The mir-6 microRNA precursor is a precursor microRNA specific to Drosophila species. In Drosophila melanogaster there are three mir-6 paralogs called dme-mir-6-1, dme-mir-6-2, dme-mir-6-3, which are clustered together in the genome. The extents of these hairpin precursors are estimated based on hairpin prediction. Each precursor is generated following the cleavage of a longer primary transcript in the nucleus, and is exported in the cytoplasm. In the cytoplasm, precursors are further processed by the enzyme Dicer, generating ~22 nucleotide products from each arm of the hairpin. The products generated from the 3' arm of each mir-6 precursor have identical sequences. Both 5' and 3' mature products are experimentally validated. Experimental data suggests that the mature products of mir-6 hairpins are expressed in the early embryo of Drosophila and target apoptotic genes such as hid, grim and rpr.

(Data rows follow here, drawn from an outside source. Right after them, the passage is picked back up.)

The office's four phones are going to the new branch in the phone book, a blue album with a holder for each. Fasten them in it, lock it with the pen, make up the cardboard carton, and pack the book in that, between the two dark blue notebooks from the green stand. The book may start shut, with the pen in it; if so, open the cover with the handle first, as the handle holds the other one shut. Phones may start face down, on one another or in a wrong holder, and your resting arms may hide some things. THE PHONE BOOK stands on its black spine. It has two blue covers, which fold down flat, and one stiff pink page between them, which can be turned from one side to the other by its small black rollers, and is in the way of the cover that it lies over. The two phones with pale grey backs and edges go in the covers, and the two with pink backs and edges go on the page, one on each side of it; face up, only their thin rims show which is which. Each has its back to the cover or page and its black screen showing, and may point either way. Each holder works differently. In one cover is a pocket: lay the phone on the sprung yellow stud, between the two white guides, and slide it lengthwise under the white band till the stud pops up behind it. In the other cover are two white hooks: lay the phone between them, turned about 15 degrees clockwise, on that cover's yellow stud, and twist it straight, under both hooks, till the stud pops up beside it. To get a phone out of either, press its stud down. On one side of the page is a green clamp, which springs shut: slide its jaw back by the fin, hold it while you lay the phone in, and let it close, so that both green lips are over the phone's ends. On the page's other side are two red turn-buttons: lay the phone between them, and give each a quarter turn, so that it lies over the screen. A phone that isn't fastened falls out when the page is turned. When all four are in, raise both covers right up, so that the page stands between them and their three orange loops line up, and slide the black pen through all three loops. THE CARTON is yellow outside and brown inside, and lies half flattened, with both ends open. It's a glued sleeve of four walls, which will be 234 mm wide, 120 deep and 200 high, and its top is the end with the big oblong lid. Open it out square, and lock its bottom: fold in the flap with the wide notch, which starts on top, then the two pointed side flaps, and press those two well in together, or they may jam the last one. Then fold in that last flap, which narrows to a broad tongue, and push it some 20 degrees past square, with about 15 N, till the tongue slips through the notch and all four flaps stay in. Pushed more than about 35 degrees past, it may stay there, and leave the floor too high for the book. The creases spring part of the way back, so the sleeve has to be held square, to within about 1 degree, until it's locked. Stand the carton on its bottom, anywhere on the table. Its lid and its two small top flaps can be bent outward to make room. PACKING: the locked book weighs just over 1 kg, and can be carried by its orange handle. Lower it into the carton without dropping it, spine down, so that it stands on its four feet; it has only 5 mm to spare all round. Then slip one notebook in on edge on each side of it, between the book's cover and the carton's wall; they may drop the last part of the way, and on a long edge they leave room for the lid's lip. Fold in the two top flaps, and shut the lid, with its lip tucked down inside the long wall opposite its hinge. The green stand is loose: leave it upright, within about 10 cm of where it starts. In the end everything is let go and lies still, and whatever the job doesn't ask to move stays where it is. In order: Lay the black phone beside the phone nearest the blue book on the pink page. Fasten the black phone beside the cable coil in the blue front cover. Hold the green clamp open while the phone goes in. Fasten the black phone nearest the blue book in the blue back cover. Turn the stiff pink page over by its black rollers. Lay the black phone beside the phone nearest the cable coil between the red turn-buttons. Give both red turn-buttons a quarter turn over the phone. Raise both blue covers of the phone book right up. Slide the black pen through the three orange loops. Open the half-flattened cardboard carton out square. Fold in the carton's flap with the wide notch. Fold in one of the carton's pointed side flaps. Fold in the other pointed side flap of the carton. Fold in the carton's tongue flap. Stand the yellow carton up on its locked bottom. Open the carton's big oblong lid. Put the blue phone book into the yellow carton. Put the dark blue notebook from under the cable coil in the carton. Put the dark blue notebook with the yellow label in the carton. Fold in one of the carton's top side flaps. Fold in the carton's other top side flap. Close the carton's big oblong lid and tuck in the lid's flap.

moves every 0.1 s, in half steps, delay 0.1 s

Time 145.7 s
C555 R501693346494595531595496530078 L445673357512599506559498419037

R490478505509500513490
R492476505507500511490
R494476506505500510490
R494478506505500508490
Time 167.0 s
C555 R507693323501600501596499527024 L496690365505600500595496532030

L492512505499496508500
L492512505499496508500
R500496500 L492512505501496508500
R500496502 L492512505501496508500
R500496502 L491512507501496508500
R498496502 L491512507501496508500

==Links to further miRNAs==
Near perfect complementarity has been observed between miR-5 and miR-6 at 20/21 nucleotides. However, miR-5 is only related on a minor level to any of the three respective miR-6 sequences. miR-6 genes reside in a gene cluster containing other non-K-box family miRNAs, including miRNAs-3 and-309, and the Brd box family gene mir-4. Alignment has shown miR-6 to share the same family motif as miR-11 and miR-2b, together making up the mir-2 clan. There is, however, little similarity in the 3' ends between these clan members.

==Apoptotic regulation==
mir-6 plays a key role in the regulation of early apoptosis. Indeed, there is a much increased apoptotic rate in miR-6-depleted embryos compared with control embryos, indicating that mir-6 acts to suppress apoptosis. The pro-apoptotic factor Hid is controlled solely by miR-6, which sees its regulation at a post-transcriptional level. miR-6-depleted embryos have been found to show the strongest phenotype of all miR-2 family members, explained by their interaction with hid, the pro-apoptotic gene with the broadest expression and strongest proapoptotic effect. Embryos injected with mir-6 antisense failed to differentiate normal internal and external structures, with the number of apoptotic cells much increased compared to wildtype cells. Further work into this with miR-6-depleted blastoderm embryos found pole cell formation at the posterior end of the anteroposterior axis to be disrupted, despite normality of both cellularisation and early pattern formation.